As I've been entering more and more into the practice of constant surrender to God - though, not perfectly - I've realized that God's control of me is always in concert with my agreement to His control. As a love-relationship requires, God will not wrest me around to what He wants in my life, forcing me to accept His rule over me. I must choose, by regular moments of conscious surrender to Him throughout every day, His control. As I do, He works in me both the desire and the ability to do His will (Philippians 2:13; Ephesians 3:16; 2 Corinthians 3:18). What a different way of walking with God! What transformation has finally come, after years of struggling to do for God, by the simple, regular act of sincere yielding to Him!

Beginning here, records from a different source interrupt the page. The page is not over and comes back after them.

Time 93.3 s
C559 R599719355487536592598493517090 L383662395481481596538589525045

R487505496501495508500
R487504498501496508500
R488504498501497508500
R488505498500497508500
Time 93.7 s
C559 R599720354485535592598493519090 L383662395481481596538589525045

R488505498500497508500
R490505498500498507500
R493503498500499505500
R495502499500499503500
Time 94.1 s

Doing for God now has a substance to it, a powerful, supernatural "fuel," that it never had when I was trying to do God's transforming work for Him, the Holy Spirit unhindered in his work in me by my self-will and rebellion.

And rebellion it is, fellow believer. If I am not under God’s control, submitted to His rule, I am in rebellion to Him. There’s no neutral middle-ground on which to stand between submission and rebellion, as so many believers seem to think. So long as I remain out from under God’s will and way, steering my own course, I am a rebel toward God. In such a condition, the Holy Spirit waits for me to place myself under his authority and power before he transforms me; for he will not force himself upon me, compelling me to change; love will not allow it.

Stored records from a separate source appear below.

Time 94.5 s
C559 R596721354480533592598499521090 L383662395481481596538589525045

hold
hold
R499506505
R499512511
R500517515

How many are the born-again believers, though, who are pleading with God for His help, for His peace and power, for freedom from the sin that binds them, who never once think to place themselves under His control. They don’t recognize that the fear they labor under, and the bitterness and anger that sours them, and the lust and addiction that is warping and destroying them, and the spiritual dryness and coldness that they feel all the time are all indicators that they have been in control of themselves, that they are sitting on the throne of their hearts where God ought to be seated. The remedy to this situation isn’t a greater portion of God’s power, or an instantaneous erasing of their sinful desires, but the believer placing themselves before God throughout each day as a living sacrifice to Him. (Romans 12:1) Only as this is done will the Holy Spirit move to bring into the liberty and joy of fellowship with God, the stumbling, exhausted, sin-bound believer. Not all at once, mind you, but progressively, as the born-again disciple of Christ learns to remain in a place of submission to God consistently and persistently, seeing lust, temper, fear, greed, anger, pride, and the myriad other ungodly things that plague humanity, as indicators of rebellion toward God and thus as signals to return to a place of submission before Him.

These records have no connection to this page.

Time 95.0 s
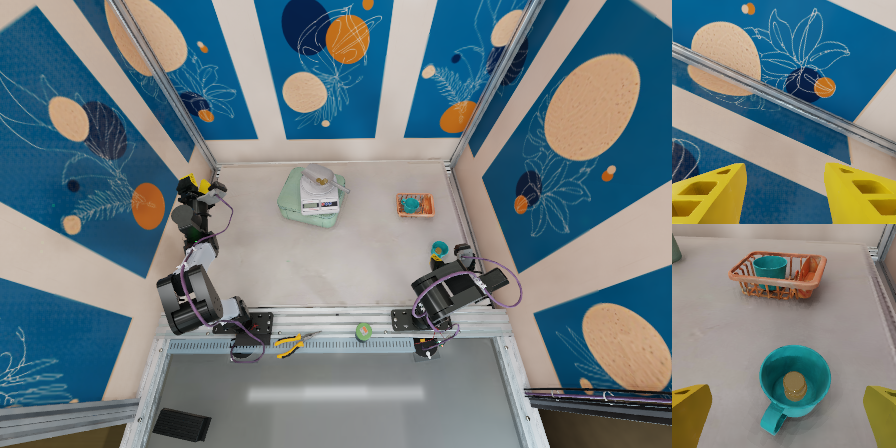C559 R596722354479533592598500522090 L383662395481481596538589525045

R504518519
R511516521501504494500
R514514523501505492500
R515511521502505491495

As I live this way, the changes God works in me happen so naturally, so subtly and profoundly, that I usually don't notice them happening. Gone is the horrible, fleshly, self-crucifixion of spiritual immaturity, the frustratingly inconsistent and tiring struggle of self-reformation. God's transformation of me, accomplished by His power, by His Spirit, is not wrenching and exhausting but joyful, full of rest, and as imperceptible, often, as the growth of a branch from the trunk of a tree. (John 15:4-5)

Have you made submission to God your first reflex at every crossroads of choice in your day? Are you praying to be made God's puppet? Or His loving servant?

Philippians 1:6
6 For I am confident of this very thing, that He who began a good work in you will perfect it until the day of Christ Jesus.

1 Thessalonians 5:23-24
23 Now may the God of peace Himself sanctify you entirely; and may your spirit and soul and body be preserved complete, without blame at the coming of our Lord Jesus Christ.
24 Faithful is He who calls you, and He also will bring it to pass.

Jude 1:24-25
24 Now to Him who is able to keep you from stumbling, and to make you stand in the presence of His glory blameless with great joy,
25 to the only God our Savior, through Jesus Christ our Lord, be glory, majesty, dominion and authority, before all time and now and forever. Amen.